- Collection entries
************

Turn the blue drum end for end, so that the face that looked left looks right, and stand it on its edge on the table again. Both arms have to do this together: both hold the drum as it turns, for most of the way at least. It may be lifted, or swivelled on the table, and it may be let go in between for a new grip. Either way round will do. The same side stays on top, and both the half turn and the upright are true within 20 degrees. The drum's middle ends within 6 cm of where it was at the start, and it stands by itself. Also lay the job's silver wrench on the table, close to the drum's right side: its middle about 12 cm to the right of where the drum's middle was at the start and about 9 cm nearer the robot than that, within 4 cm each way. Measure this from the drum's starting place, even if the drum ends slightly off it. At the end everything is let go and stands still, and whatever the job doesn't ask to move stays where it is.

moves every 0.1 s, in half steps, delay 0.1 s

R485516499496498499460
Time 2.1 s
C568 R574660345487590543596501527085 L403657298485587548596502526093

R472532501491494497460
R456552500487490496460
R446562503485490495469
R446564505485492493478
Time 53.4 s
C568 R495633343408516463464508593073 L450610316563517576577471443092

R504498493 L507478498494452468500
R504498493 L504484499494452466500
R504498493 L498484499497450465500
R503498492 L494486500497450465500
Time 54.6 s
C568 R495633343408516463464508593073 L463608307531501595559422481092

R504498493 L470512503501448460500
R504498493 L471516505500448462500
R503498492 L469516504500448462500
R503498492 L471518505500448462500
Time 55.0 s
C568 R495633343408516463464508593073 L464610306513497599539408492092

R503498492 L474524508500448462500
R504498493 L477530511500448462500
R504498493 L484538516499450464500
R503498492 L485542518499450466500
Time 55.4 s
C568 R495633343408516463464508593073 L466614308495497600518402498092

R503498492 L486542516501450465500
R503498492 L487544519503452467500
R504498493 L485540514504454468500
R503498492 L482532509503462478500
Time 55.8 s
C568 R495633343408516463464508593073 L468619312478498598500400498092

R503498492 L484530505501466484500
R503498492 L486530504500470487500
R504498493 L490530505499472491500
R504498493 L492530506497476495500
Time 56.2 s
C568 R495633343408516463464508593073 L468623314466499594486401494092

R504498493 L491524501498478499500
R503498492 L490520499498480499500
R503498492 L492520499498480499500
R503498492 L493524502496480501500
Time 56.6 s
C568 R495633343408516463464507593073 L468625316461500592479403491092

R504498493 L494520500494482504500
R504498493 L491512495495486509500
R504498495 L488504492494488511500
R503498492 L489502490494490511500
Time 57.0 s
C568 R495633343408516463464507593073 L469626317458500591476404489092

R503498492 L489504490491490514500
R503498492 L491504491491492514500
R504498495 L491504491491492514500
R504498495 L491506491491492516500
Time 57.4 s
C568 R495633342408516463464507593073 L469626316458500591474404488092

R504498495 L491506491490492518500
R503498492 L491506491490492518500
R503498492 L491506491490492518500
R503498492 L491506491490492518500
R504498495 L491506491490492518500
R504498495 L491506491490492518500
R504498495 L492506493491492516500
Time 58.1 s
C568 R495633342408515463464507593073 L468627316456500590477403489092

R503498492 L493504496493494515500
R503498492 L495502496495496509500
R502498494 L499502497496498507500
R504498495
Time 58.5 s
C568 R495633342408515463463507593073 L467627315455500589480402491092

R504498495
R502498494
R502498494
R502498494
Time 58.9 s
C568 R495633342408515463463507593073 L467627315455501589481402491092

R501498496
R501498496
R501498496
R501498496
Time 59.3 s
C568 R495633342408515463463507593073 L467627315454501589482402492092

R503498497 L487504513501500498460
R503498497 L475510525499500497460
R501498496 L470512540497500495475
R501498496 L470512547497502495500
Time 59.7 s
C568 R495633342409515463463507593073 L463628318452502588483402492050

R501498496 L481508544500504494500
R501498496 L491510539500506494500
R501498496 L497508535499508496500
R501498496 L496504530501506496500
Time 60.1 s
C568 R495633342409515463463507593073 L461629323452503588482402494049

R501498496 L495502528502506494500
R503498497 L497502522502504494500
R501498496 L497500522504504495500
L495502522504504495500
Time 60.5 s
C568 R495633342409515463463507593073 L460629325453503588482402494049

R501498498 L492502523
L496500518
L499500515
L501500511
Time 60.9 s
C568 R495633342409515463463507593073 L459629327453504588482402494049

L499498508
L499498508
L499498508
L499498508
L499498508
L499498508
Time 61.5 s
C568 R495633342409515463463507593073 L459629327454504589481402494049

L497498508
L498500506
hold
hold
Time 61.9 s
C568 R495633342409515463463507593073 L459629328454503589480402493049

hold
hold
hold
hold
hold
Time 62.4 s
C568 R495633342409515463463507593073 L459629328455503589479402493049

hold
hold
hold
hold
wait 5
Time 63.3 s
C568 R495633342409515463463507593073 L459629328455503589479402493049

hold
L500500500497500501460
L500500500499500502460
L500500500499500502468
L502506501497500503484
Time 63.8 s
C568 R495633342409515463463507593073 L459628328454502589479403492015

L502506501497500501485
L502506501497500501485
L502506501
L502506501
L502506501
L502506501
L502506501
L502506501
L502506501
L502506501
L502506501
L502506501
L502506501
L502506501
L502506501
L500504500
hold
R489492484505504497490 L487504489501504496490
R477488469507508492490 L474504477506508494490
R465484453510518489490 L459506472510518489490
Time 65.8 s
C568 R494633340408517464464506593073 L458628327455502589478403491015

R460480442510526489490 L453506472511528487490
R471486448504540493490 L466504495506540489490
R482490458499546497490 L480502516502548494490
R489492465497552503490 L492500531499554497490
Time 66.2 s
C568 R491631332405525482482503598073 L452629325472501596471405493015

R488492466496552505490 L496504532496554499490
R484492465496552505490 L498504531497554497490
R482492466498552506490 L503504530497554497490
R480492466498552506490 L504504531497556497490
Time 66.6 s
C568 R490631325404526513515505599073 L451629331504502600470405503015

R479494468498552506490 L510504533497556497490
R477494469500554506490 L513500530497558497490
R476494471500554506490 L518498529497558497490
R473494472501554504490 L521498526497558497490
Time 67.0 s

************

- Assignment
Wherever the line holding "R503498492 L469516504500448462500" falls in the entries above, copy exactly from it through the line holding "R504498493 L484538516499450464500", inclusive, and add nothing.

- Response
R503498492 L469516504500448462500
R503498492 L471518505500448462500
Time 55.0 s
C568 R495633343408516463464508593073 L464610306513497599539408492092

R503498492 L474524508500448462500
R504498493 L477530511500448462500
R504498493 L484538516499450464500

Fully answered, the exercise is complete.